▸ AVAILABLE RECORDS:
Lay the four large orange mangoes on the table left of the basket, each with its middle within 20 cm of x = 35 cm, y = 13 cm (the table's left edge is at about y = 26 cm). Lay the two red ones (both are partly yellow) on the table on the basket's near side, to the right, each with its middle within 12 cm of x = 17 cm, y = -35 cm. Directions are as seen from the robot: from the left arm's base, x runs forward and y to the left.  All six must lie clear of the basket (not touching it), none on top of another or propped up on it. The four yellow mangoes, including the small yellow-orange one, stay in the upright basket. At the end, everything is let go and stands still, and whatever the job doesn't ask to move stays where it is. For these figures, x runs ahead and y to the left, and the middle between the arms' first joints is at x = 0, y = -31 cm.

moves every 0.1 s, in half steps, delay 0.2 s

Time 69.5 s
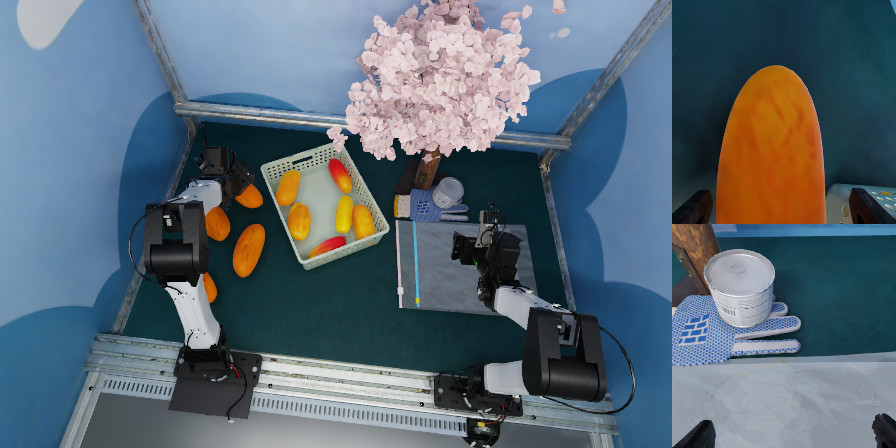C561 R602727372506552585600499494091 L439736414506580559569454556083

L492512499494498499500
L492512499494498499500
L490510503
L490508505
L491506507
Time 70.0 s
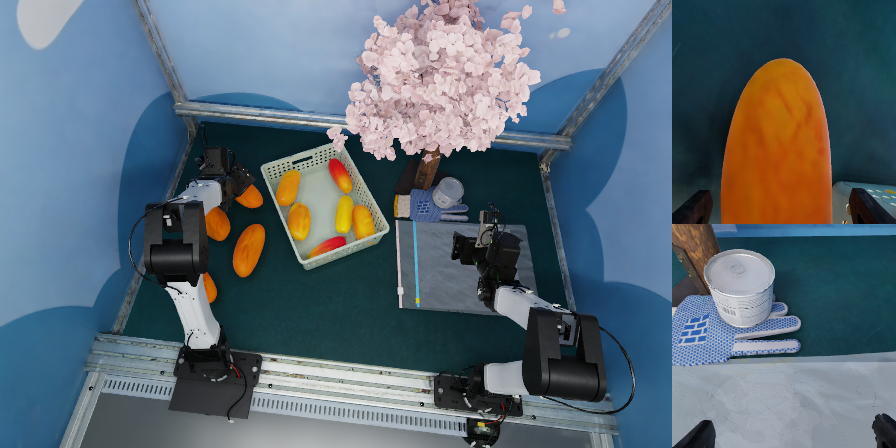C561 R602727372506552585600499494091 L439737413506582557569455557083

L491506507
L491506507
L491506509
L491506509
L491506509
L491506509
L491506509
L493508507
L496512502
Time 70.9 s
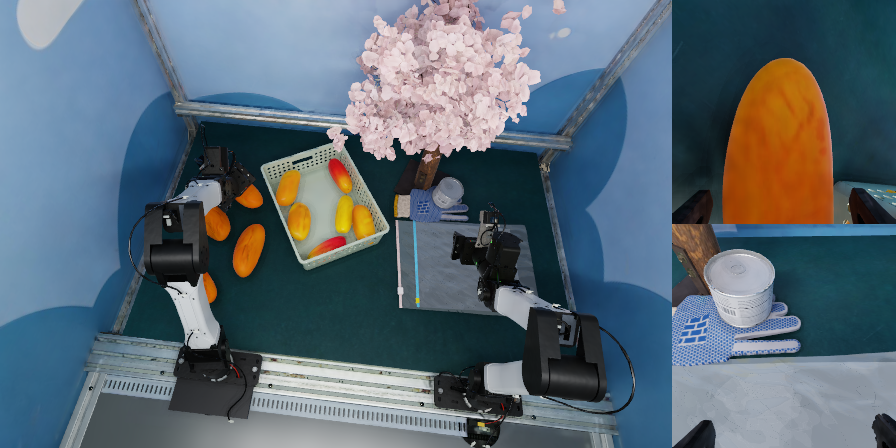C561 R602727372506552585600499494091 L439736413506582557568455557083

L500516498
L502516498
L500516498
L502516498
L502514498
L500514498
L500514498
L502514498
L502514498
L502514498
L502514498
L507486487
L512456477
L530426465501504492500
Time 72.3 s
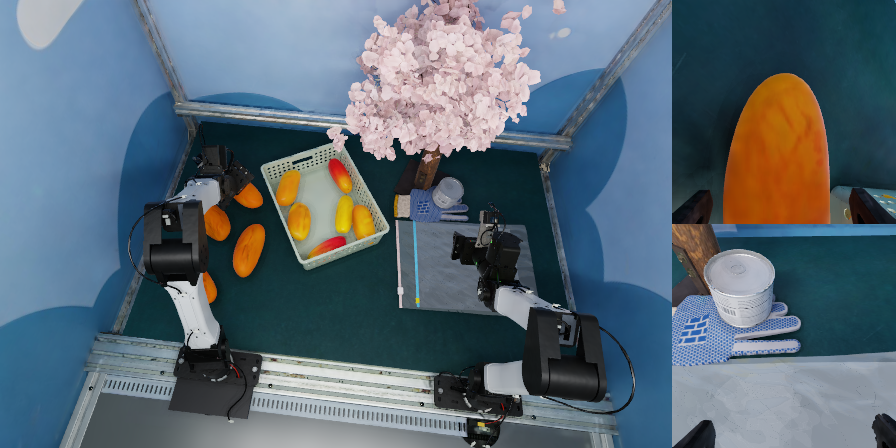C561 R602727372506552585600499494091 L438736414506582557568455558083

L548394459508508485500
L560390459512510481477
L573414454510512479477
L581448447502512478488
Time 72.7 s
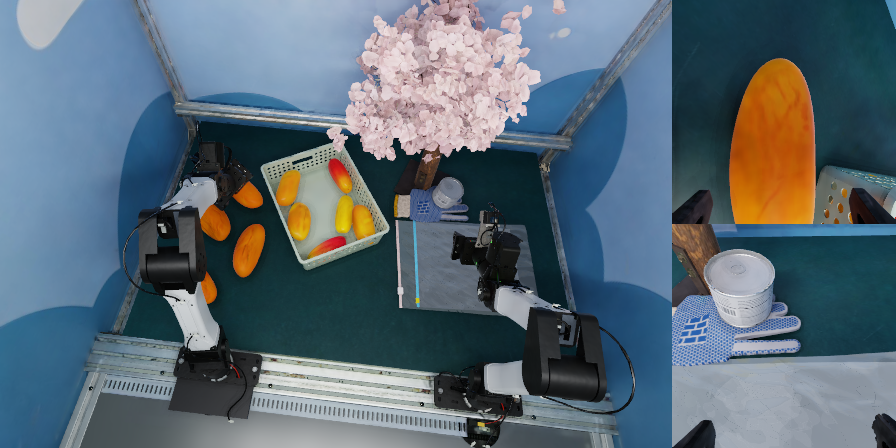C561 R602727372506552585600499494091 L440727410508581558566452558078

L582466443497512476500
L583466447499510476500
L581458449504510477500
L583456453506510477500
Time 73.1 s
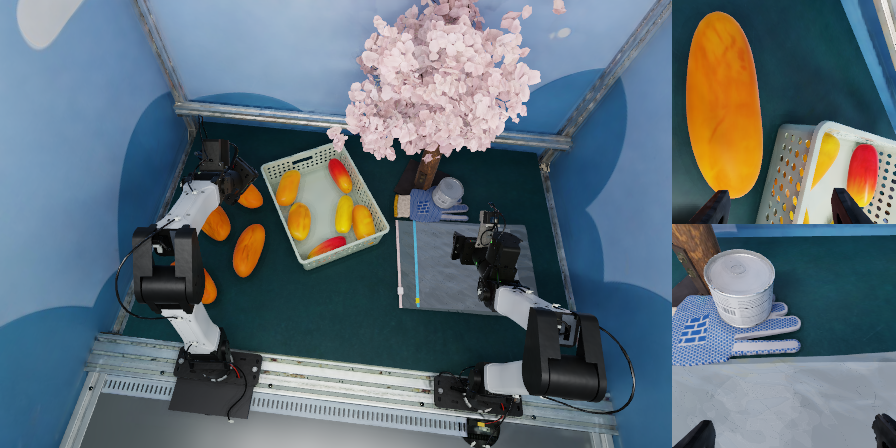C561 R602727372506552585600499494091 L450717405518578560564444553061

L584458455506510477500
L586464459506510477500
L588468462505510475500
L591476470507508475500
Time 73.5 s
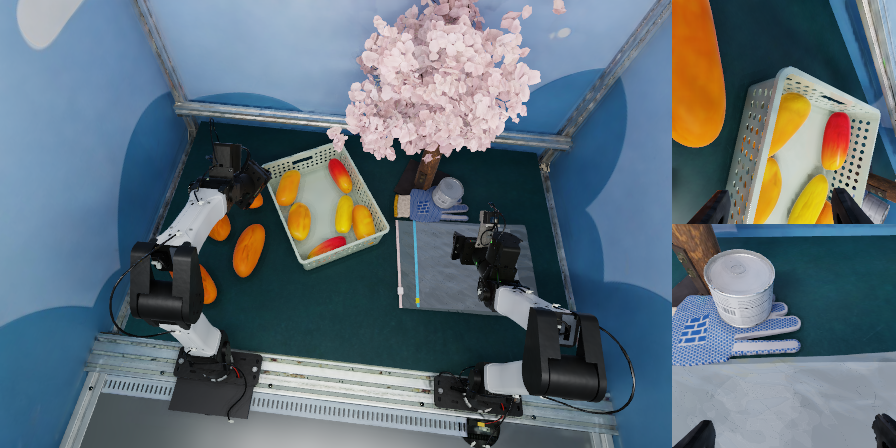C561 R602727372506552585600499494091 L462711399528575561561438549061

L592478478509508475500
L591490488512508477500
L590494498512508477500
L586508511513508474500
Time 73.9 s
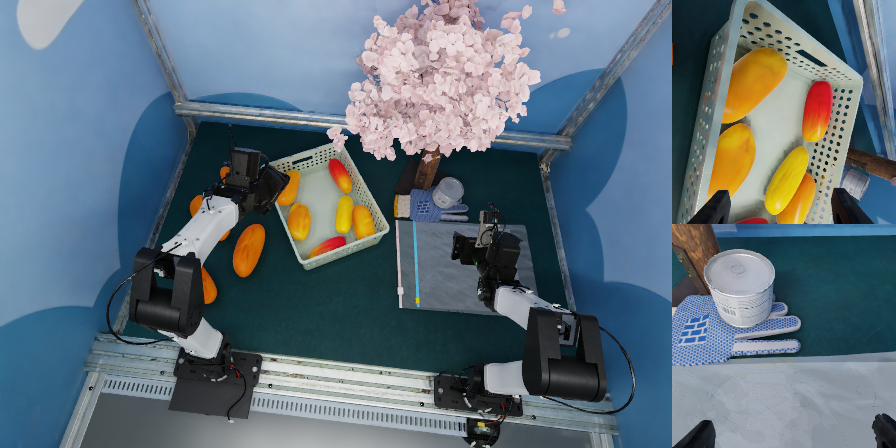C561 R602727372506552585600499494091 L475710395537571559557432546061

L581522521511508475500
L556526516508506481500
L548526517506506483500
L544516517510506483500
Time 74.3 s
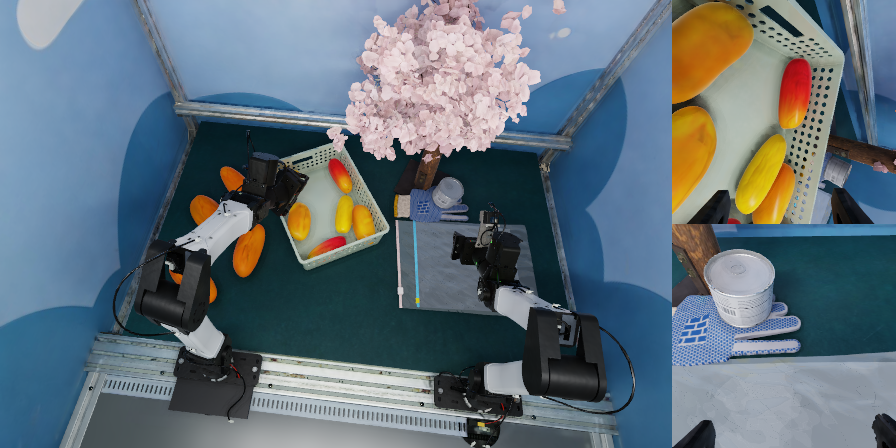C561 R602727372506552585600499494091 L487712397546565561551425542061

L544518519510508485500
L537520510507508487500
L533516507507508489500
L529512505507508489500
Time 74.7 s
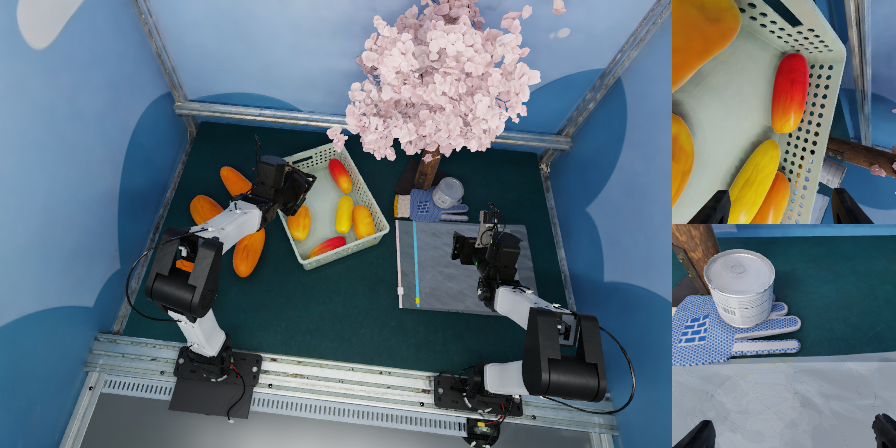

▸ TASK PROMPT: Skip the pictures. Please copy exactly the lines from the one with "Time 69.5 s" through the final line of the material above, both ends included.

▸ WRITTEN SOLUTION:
Time 69.5 s
C561 R602727372506552585600499494091 L439736414506580559569454556083

L492512499494498499500
L492512499494498499500
L490510503
L490508505
L491506507
Time 70.0 s
C561 R602727372506552585600499494091 L439737413506582557569455557083

L491506507
L491506507
L491506509
L491506509
L491506509
L491506509
L491506509
L493508507
L496512502
Time 70.9 s
C561 R602727372506552585600499494091 L439736413506582557568455557083

L500516498
L502516498
L500516498
L502516498
L502514498
L500514498
L500514498
L502514498
L502514498
L502514498
L502514498
L507486487
L512456477
L530426465501504492500
Time 72.3 s
C561 R602727372506552585600499494091 L438736414506582557568455558083

L548394459508508485500
L560390459512510481477
L573414454510512479477
L581448447502512478488
Time 72.7 s
C561 R602727372506552585600499494091 L440727410508581558566452558078

L582466443497512476500
L583466447499510476500
L581458449504510477500
L583456453506510477500
Time 73.1 s
C561 R602727372506552585600499494091 L450717405518578560564444553061

L584458455506510477500
L586464459506510477500
L588468462505510475500
L591476470507508475500
Time 73.5 s
C561 R602727372506552585600499494091 L462711399528575561561438549061

L592478478509508475500
L591490488512508477500
L590494498512508477500
L586508511513508474500
Time 73.9 s
C561 R602727372506552585600499494091 L475710395537571559557432546061

L581522521511508475500
L556526516508506481500
L548526517506506483500
L544516517510506483500
Time 74.3 s
C561 R602727372506552585600499494091 L487712397546565561551425542061

L544518519510508485500
L537520510507508487500
L533516507507508489500
L529512505507508489500
Time 74.7 s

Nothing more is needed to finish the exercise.